Colunga-Lozano Luis Enrique, Foroutan Farid, Rayner Daniel, De Luca Christopher, Hernández-Wolters Benjamin, Couban Rachel, Ibrahim Quazi, Guyatt Gordon
Department of clinical medicine, Health science center, Universidad de Guadalajara, Guadalajara, Jalisco, México; Department of Health Research Methods, Evidence and Impact. McMaster University, Hamilton, Ontario, Canada.
Department of Health Research Methods, Evidence and Impact. McMaster University, Hamilton, Ontario, Canada.
J Clin Epidemiol. 2023 Oct 28. doi: 10.1016/j.jclinepi.2023.10.016.
To systematically review the comparative statistical performance (discrimination and /or calibration) of prognostic clinical prediction models (CPMs) and clinician judgment (CJ).
We conducted a systematic review of observational studies in PubMed, Medline, Embase, and CINAHL. Eligible studies reported direct statistical comparison between prognostic CPMs and CJ. Risk of bias was assessed using the PROBAST tool.
We identified 41 studies, most with high risk of bias (39 studies). Of these, 41 studies, 39 examined discrimination and 12 studies assessed calibration. Prognostic CPMs had a median AUC of 0.73 (IQR, 0.62 - 0.81), while CJ had a median AUC of 0.71 (IQR, 0.62 - 0.81). 29 studies provided 124 discrimination metrics useful for comparative analysis. Among these, 58 (46.7%) found no significant difference between prognostic CPMs and CJ (p > 0.05); 31 (25%) favored prognostic CPMs, and 35 (28.2%) favored CJ. Four studies compared calibration, showing better performance on prognostic CPMs.
In many instances CJ frequently demonstrates comparable or superior discrimination compared to prognostic CPMs, although models outperform CJ on calibration. Studies comparing performance of prognostic CPMs and CJ require large improvements in reporting.
系统评价预后临床预测模型(CPM)与临床医生判断(CJ)的比较统计性能(辨别力和/或校准度)。

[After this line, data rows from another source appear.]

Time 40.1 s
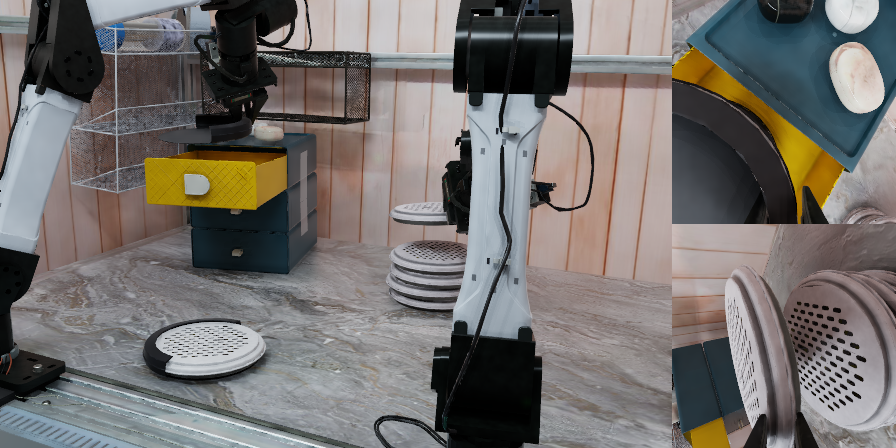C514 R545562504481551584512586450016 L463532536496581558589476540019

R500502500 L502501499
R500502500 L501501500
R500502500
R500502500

我们对PubMed、Medline、Embase和CINAHL中的观察性研究进行了系统评价。符合条件的研究报告了预后CPM与CJ之间的直接统计比较。使用PROBAST工具评估偏倚风险。
我们纳入了41项研究,其中大多数存在高偏倚风险(39项研究)。在这些研究中,41项研究中有39项检验了辨别力,12项研究评估了校准度。预后CPM的中位数AUC为0.73(IQR,0.62 - 0.81),而CJ的中位数AUC为0.71(IQR,0.62 - 0.81)。29项研究提供了124个可用于比较分析的辨别力指标。其中,58项(46.7%)发现预后CPM与CJ之间无显著差异(p > 0.05);31项(25%)支持预后CPM,35项(28.2%)支持CJ。四项研究比较了校准度,结果显示预后CPM表现更好。
在许多情况下,尽管模型在校准方面优于CJ,但CJ的辨别力常常与预后CPM相当或更优。比较预后CPM与CJ性能的研究在报告方面需要大幅改进。